Collective Liberation Series 2021

Join the Women's Community Center for our upcoming workshop series, ​

Collective Liberation:​ The Politics and Practices of Envisioning a More Just Future

We would love to see you for any / all sessions. 

​Ancestral Grief Rituals Using Healing Art Practices with Marcia Lee and Ahmane' Glover

Grief is a sacred transformation that says, "slow down and notice - I know not what I see." This is an invitation to shed, shift and surrender as you're held in community. Join us to lean into our ancestral wisdom to co-create a grief rituals that gives attention to reality as it is, our own experiences and feelings, and co-create space for transformation. This will be an interactive space. We invite you to be creative in how you think about art, i.e. what can you find in your living space? Please bring art supplies that are speaking to you in this moment.

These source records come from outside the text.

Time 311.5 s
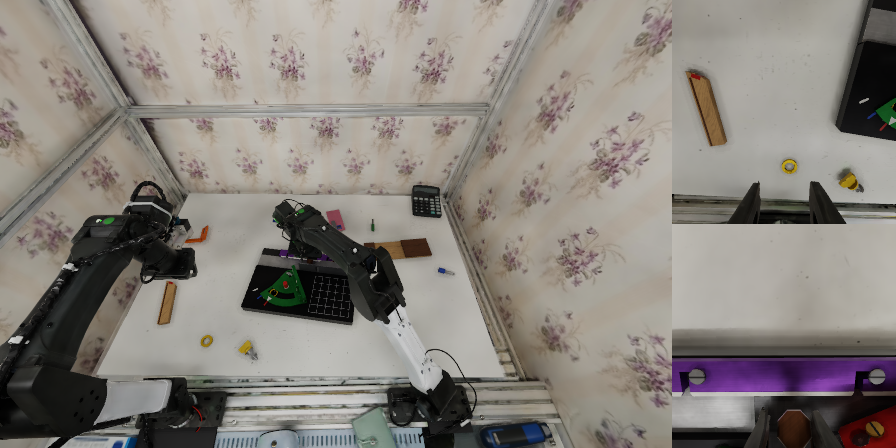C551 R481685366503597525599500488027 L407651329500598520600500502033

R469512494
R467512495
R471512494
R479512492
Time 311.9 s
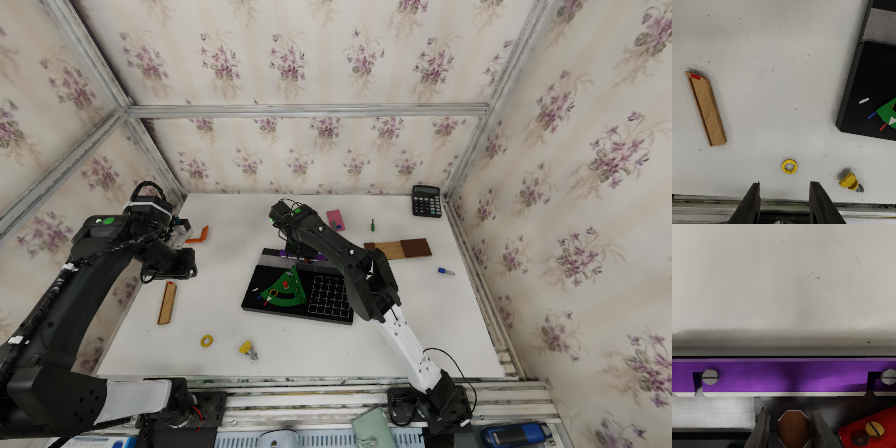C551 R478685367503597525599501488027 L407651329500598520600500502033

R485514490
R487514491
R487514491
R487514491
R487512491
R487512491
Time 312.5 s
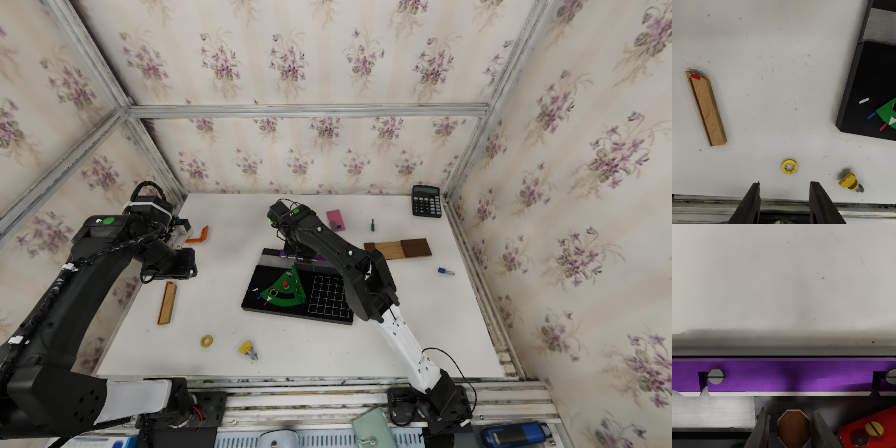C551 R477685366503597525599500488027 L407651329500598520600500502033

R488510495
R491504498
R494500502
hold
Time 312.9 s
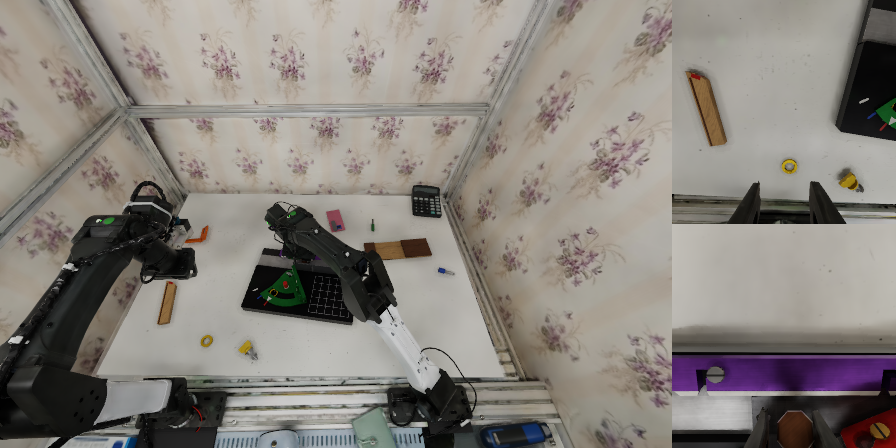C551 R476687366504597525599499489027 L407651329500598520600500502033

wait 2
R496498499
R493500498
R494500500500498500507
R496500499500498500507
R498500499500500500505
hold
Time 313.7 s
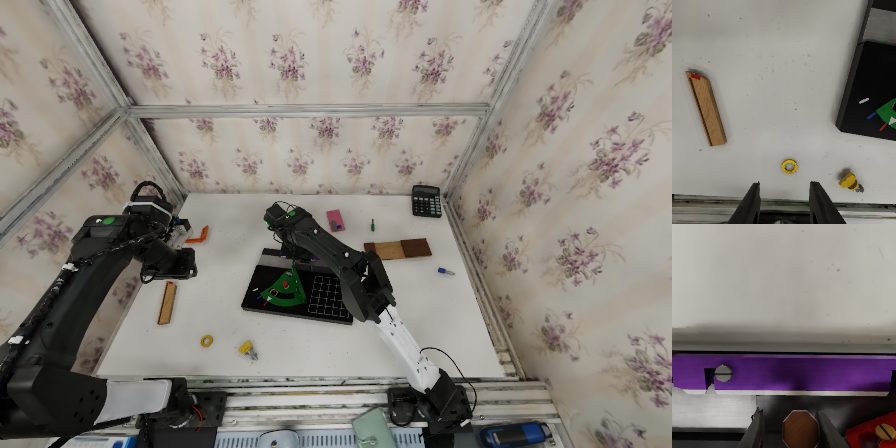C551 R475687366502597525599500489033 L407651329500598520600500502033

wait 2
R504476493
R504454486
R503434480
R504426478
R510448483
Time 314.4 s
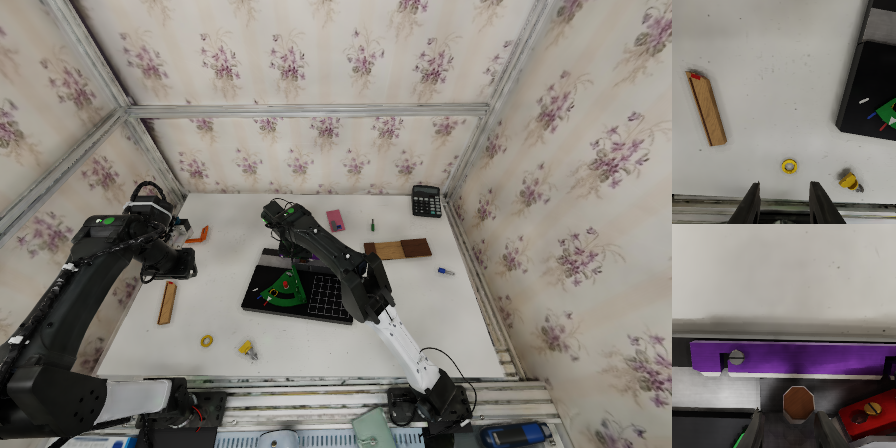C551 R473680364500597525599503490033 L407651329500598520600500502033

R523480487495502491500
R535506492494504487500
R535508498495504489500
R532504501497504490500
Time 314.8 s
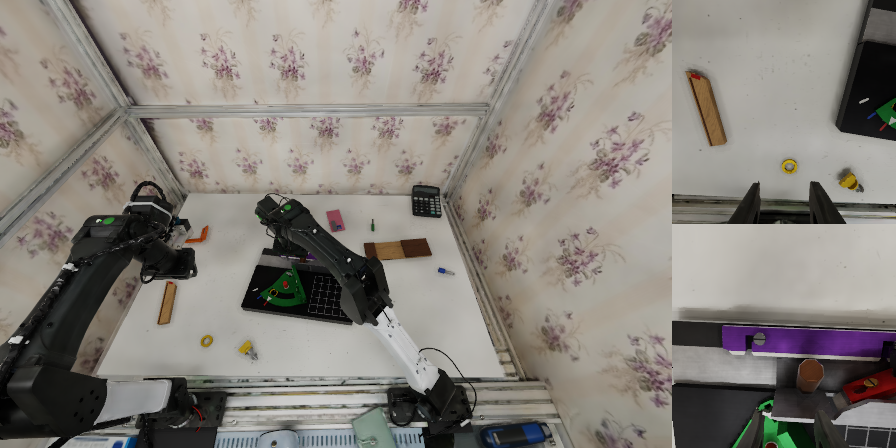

Alternative Futures: Taking a Step When You Can't Yet See the Staircase with Oakland City Councilmember Carroll Fife

Carroll Fife is the Councilmember for Oakland’s District 3. After decades of public service and recent work as a non-profit director and community organizer, Carroll was called to run for office by the people with whom she organizes every day. One of the founding members of Moms for Housing, Carroll has fought both in the halls of power and in the streets to protect the human right to housing. As Councilmember her priorities are to divest from police to invest in community, get every unsheltered person in Oakland into housing as quickly as possible, and create progressive tax structures to correct social and racial inequities.

  • Monday, April 5th from 5:00 - 6:00 p.m. PST 
  • Closed Captioning will be provided
  • Registration Required, Please RSVP here!

Joyful Somatic Breathing with Dr. Aziza Knight and Schantell Puameole Taylor

Dr. Aziza K.S. Knight intelligently fuses art, intuitive spiritual coaching, manual touch bodywork, assisted harmonic breath, and Reiki in her integrated healing practice. More commonly known as “Dr. Zee”, she has been studying and practicing spirituality, the arts and health sciences for the duration of her lifetime with an academic background in psychology, reiki, chiropractic, and grief & bereavement counseling and ministry.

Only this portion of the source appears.